Engaging workers today requires suitable IT infrastructure.  This includes the virtual workspaces, secure connectivity, remote learning, videoconferencing and collaboration solutions which drove most companies’ IT investments in the past year, according to a research report by IDC. The new challenge of keeping productivity stable in a remote environment or when incorporating multiple flexible working styles will also require new investments. 

Innovative technologies can be used to support new workplace demands , particularly as organisations look to create borderless and reconfigurable teams or integrate online-enabled freelance and contractor staff in their day-to-day operations. Workspace, desktop-as-a-service (DaaS) and virtual desktop infrastructure (VDI) models will also continue to help enable more remote employees, providing more secure and manageable remote-working environments. 

Furthermore, since technology today can enable on-demand services at scale, the gig economy is expected to thrive in the coming years, creating about 90 million jobs in India, according to a BCG-Dell report. This will result in the fundamental transformation of HR policies, processes and tools. Organisations will therefore require systems that deliver a single, portable and secure online digital identity for each team member, enabling extended access to business systems, content, data and applications across business entities as they work to attract and adequately support staff.

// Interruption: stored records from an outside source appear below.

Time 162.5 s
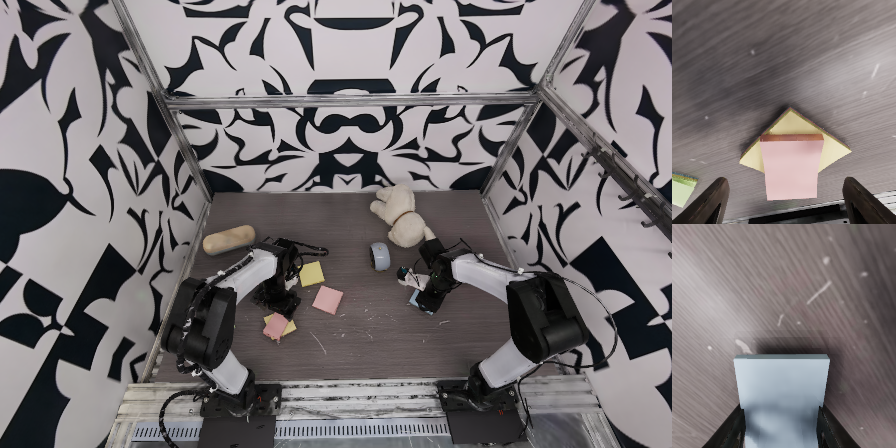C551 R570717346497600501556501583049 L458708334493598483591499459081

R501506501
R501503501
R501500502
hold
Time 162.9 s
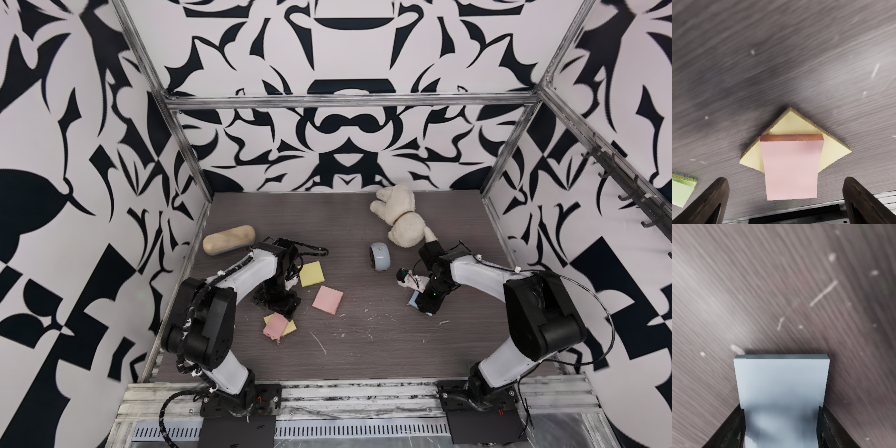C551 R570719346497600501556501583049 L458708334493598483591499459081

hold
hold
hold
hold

This goes beyond DaaS and VDI to provide appropriate levels of access to core applications and data for employees to perform their roles well - such as CRM, ERP, and analytics - and they will be largely hosted in hybrid multi cloud environments to deliver uptime and access, no matter where an employee is located. 

Organisations can also use many of these same systems to enhance their customer experience, including digital platforms for events or one-to-one meetings or tools that field teams can use when visiting a customer and demonstrating a new service or capability. The same platforms that enable hybrid work also provide new opportunities to change all aspects of employee, supply chain and customer engagements. 

Ramping up employee experience

By 2023, 80 percent of digitally transformed enterprises worldwide will rely on key IT-related infrastructure metrics tied to optimisation, resilience and ongoing enhancement to drive C-level decision making, as per IDC research.  Digitising employee experience is one such area that 60 percent of enterprises heavily invested in this year to help transform the relationship between employers and employees. This includes finding ways to foster greater productivity and creativity from staff. 

At a technical level, organisations should look to hire workers with specific skill sets or industry-specific expertise from multiple pools (such as remote, gig, and new-generation staff or career pivoters and those who have reskilled) to support business-critical initiatives. Protecting their productivity by ensuring they have access to the right tools and systems will ensure they complete projects faster and with better-quality business outcomes. 

Key wellbeing metrics

On a more human level, organisations must also look to wellbeing metrics as key ways to foster more productivity, creativity and solidarity among teams. HR leaders must help create a workplace culture that is focused on health, empathy, trust and empowerment and which is open to diverse staff across all geographies and demographics. This is particularly crucial for attracting millennials and Gen Z employees.  

Hire by considering all facets of a person: their technical skills and career history, as well as their life experience and culture. Be mindful of unconscious biases that may creep in throughout the hiring process and find methods to overcome them. Look for people who are a “culture add” rather than a “culture fit” and actively challenge your own biases and misconceptions. The future workplace requires profound cultural changes and engagement efforts beyond a HR leader or their digital counterparts. HR should work alongside IT, bringing teams and systems together to create lasting, positive digital employee experiences that aid innovation. Success in hiring next-generation talent and maintaining the productivity of high-value resources hinges on it.